Als "unglaubliche Chance, den Menschen und seine Krankheiten auf einer ganz neuen Basis zu verstehen" bezeichnete Hans Lehrach vom Berliner Max-Planck-Institut für Molekulargenetik das Genomprojekt. In einer gigantischen Gemeinschaftarbeit wird hier seit 1990 der Bauplan des menschlichen Lebens kartiert und entziffert. Neben Jena und der Braunschweiger Gesellschaft für Biotechnologische Forschung bildet das Dahlemer Institut die dritte beteiligte deutsche Einrichtung.
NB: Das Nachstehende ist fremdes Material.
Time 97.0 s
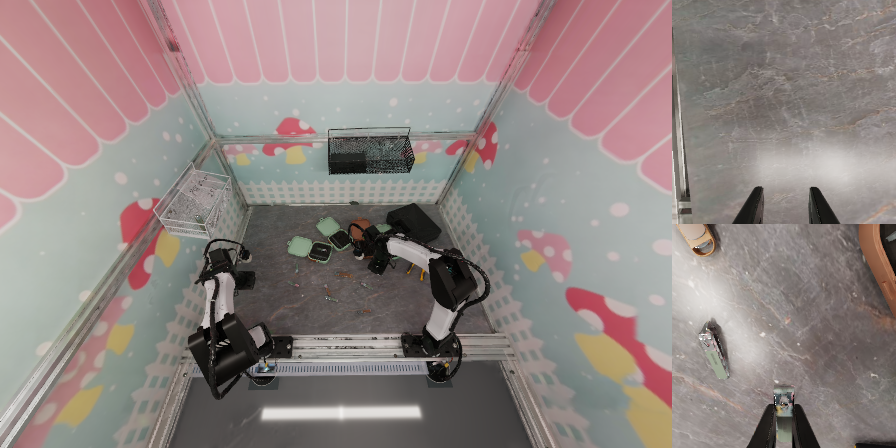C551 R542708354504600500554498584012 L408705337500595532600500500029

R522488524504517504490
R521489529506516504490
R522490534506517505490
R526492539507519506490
Aus der Buchstabenschlange der DNS sollen die Gene herausgefiltert werden, die wohl nur drei bis fünf Prozent des Gesamtmaterials ausmachen. Rosenthal und Lehrach gehen davon aus, dass zehn bis 20 Prozent aller rund 40 000 menschlichen Gene bei der Entstehung komplexer Krankheiten beteiligt sind. Zu ihnen zählt Krebs, Herz-Kreislauf-Erkrankungen, Alzheimer, Diabetes und Fettsucht. Diese Gene könnten zu Zielscheiben neuer Medikamente werden und damit die Medizin revolutionieren. Der nächste Meilenstein ist für Rosenthal die Erforschung derjenigen genetischen Bausteine, die individuell verschieden sind. Daraus sollen individualisierte Behandlungskonzepte entspringen. Ein Ziel ist die personenspezifische Chemotherapie bei Krebs.

Zu den Befürchtungen befragt, die sich mit der Kenntnis solcher persönlicher Gen-Daten verbinden, betonte Lehrach: "Es darf nicht passieren, dass solche Gendaten von Versicherungen und Arbeitgebern verlangt werden." Die Demokratie der Zukunft werde sich daran messen, dass diese neue Art des Personenschutzes garantiert werde. "Nicht der gläserne Mensch, sondern die gläserne Krebszelle" sei das Forschungsziel.